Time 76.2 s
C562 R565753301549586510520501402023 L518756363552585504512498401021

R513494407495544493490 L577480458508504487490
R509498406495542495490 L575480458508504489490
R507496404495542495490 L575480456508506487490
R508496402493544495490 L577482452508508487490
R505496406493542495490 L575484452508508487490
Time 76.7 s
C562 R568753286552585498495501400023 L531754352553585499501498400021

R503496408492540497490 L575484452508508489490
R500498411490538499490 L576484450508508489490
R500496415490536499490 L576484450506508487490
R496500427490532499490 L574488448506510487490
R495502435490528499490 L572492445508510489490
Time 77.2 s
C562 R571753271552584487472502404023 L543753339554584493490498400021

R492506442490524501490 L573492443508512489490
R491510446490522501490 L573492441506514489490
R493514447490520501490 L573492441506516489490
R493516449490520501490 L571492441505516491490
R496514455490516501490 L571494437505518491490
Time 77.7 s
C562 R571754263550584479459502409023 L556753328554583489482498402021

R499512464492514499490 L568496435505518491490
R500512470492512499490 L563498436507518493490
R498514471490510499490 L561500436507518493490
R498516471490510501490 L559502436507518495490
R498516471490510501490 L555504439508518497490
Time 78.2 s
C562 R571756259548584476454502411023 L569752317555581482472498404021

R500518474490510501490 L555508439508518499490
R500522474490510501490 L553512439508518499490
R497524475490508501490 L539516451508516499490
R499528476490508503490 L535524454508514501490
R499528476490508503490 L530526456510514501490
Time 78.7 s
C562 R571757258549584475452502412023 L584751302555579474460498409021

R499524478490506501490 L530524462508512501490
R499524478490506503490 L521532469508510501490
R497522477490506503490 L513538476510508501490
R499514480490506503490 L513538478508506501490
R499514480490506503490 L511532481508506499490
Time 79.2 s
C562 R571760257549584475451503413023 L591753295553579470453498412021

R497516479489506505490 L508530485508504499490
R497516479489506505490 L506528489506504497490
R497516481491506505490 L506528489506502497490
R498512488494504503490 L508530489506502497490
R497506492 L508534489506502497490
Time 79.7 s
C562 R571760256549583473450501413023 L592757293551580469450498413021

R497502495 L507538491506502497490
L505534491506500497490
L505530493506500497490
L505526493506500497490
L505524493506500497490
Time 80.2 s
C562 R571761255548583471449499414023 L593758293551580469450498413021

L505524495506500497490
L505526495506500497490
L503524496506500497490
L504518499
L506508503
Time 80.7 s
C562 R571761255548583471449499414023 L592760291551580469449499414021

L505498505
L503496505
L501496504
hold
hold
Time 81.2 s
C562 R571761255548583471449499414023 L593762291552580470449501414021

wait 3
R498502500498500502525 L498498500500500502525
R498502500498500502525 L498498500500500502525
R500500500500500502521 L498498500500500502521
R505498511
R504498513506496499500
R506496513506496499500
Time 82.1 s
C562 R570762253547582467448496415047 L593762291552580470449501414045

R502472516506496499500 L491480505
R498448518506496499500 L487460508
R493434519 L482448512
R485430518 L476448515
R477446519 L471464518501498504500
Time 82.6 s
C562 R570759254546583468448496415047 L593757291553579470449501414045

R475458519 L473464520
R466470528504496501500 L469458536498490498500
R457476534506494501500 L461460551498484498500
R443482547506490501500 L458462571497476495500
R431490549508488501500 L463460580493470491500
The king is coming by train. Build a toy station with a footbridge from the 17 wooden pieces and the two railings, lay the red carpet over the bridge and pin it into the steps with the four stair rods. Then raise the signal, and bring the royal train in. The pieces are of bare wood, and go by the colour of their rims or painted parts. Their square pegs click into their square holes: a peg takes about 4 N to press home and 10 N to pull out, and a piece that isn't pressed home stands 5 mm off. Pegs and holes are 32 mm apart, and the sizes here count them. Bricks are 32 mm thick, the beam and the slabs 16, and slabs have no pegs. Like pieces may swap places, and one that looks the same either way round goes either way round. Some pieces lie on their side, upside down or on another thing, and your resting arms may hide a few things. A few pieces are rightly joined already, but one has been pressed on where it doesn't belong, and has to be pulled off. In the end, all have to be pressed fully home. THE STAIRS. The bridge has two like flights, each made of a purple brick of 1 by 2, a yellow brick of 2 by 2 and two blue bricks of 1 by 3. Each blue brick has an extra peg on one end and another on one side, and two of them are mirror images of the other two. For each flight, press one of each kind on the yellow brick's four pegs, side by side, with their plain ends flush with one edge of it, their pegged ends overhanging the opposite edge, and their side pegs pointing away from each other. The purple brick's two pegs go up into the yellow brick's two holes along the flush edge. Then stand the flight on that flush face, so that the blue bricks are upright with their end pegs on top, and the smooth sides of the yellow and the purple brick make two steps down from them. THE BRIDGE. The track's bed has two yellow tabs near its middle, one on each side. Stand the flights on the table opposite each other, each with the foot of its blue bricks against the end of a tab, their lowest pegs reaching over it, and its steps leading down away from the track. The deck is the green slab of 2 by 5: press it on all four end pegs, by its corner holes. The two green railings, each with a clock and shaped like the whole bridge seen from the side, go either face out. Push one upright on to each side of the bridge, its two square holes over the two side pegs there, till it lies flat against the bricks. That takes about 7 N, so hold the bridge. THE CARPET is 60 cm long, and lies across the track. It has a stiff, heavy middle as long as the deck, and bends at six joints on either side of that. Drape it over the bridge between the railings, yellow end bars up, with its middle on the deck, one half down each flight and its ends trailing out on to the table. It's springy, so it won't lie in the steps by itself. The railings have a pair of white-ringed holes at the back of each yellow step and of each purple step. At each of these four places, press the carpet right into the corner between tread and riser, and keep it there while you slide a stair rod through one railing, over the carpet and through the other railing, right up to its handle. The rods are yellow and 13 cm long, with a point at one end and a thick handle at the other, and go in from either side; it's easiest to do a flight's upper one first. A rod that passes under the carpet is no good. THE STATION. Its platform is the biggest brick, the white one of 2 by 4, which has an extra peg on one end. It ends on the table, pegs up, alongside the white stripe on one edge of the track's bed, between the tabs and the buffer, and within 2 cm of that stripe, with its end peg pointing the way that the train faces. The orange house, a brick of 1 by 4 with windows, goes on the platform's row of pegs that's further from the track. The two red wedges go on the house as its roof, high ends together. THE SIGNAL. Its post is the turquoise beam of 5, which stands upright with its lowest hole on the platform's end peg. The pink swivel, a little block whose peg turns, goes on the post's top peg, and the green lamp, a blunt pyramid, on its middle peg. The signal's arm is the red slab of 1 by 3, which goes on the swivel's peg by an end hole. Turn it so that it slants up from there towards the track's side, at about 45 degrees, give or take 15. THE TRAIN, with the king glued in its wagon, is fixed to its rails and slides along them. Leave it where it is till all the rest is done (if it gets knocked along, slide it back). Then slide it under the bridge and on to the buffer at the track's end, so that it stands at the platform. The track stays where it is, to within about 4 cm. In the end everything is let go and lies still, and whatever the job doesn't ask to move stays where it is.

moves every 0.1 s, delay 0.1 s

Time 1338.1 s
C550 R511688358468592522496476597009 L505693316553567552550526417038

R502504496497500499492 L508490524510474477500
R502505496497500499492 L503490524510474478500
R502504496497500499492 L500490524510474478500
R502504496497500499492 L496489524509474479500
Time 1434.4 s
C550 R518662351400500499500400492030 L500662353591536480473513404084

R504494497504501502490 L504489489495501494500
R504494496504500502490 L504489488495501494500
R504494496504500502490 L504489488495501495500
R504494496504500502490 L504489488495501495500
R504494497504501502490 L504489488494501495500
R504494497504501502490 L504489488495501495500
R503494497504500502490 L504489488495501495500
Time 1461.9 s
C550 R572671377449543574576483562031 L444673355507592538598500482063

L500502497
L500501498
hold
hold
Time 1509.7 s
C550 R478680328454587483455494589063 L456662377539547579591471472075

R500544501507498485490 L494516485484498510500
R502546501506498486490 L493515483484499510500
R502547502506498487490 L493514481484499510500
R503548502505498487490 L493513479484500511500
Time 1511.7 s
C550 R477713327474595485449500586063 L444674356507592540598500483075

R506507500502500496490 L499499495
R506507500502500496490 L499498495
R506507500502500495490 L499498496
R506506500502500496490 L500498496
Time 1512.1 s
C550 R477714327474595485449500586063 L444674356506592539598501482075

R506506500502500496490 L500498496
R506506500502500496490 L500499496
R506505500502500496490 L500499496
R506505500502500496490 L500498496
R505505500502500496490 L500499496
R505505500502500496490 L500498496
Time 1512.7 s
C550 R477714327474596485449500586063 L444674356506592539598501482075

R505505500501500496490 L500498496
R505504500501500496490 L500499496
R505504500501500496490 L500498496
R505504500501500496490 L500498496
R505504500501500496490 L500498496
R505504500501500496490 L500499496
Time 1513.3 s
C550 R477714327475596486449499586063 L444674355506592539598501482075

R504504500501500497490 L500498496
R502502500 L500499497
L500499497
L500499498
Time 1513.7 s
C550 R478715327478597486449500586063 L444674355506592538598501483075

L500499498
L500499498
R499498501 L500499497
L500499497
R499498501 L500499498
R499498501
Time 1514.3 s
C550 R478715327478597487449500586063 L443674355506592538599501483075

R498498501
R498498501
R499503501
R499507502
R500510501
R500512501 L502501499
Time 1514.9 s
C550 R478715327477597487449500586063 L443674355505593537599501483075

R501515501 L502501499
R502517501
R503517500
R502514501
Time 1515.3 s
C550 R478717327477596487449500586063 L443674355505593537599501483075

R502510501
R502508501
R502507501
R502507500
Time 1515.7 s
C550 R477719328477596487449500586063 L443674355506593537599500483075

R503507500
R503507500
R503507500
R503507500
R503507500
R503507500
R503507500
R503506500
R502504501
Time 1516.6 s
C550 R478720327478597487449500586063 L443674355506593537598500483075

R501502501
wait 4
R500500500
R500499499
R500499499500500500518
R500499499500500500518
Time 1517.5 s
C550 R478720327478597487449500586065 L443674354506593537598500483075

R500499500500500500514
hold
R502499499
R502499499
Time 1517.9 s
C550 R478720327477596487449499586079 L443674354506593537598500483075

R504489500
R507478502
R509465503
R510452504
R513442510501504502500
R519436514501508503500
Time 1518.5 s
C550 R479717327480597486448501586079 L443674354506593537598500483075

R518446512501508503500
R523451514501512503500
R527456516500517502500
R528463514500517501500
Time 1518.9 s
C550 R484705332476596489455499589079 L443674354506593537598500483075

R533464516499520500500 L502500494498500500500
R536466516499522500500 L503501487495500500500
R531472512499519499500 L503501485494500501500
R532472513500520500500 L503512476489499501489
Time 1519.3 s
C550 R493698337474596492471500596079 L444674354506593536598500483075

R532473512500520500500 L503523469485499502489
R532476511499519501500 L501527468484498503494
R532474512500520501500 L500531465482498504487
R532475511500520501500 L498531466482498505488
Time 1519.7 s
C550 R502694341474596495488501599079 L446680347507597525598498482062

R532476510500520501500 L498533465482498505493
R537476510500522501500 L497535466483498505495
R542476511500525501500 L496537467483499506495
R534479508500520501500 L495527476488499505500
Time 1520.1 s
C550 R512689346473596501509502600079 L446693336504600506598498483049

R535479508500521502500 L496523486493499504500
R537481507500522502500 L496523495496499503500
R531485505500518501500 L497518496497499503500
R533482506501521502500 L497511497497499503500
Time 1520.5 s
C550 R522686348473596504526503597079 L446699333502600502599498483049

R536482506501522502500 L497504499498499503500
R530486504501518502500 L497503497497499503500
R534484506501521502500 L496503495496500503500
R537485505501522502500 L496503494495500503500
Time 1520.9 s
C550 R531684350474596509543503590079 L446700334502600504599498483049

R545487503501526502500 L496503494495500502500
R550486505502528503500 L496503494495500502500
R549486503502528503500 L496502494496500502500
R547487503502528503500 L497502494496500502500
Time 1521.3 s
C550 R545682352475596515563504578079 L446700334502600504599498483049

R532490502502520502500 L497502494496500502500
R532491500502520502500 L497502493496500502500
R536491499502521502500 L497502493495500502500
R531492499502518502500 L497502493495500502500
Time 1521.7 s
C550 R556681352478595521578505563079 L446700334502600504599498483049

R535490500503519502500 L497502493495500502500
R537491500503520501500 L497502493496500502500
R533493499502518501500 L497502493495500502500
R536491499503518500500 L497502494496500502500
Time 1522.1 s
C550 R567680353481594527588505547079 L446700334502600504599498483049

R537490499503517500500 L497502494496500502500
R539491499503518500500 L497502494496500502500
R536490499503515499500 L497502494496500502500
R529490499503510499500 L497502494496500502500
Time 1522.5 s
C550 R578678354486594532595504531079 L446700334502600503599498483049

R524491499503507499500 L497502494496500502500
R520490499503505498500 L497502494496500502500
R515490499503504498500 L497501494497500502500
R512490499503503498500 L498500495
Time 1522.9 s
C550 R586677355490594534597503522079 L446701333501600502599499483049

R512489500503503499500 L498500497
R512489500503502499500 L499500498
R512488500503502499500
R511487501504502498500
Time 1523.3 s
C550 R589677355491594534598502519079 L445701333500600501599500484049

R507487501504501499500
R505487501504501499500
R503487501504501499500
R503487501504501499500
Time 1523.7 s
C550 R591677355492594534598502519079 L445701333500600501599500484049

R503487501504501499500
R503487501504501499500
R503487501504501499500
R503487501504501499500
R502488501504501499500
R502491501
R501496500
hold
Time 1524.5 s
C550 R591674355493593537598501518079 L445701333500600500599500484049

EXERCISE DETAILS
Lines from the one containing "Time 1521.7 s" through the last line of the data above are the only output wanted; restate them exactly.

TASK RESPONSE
Time 1521.7 s
C550 R556681352478595521578505563079 L446700334502600504599498483049

R535490500503519502500 L497502493495500502500
R537491500503520501500 L497502493496500502500
R533493499502518501500 L497502493495500502500
R536491499503518500500 L497502494496500502500
Time 1522.1 s
C550 R567680353481594527588505547079 L446700334502600504599498483049

R537490499503517500500 L497502494496500502500
R539491499503518500500 L497502494496500502500
R536490499503515499500 L497502494496500502500
R529490499503510499500 L497502494496500502500
Time 1522.5 s
C550 R578678354486594532595504531079 L446700334502600503599498483049

R524491499503507499500 L497502494496500502500
R520490499503505498500 L497502494496500502500
R515490499503504498500 L497501494497500502500
R512490499503503498500 L498500495
Time 1522.9 s
C550 R586677355490594534597503522079 L446701333501600502599499483049

R512489500503503499500 L498500497
R512489500503502499500 L499500498
R512488500503502499500
R511487501504502498500
Time 1523.3 s
C550 R589677355491594534598502519079 L445701333500600501599500484049

R507487501504501499500
R505487501504501499500
R503487501504501499500
R503487501504501499500
Time 1523.7 s
C550 R591677355492594534598502519079 L445701333500600501599500484049

R503487501504501499500
R503487501504501499500
R503487501504501499500
R503487501504501499500
R502488501504501499500
R502491501
R501496500
hold
Time 1524.5 s
C550 R591674355493593537598501518079 L445701333500600500599500484049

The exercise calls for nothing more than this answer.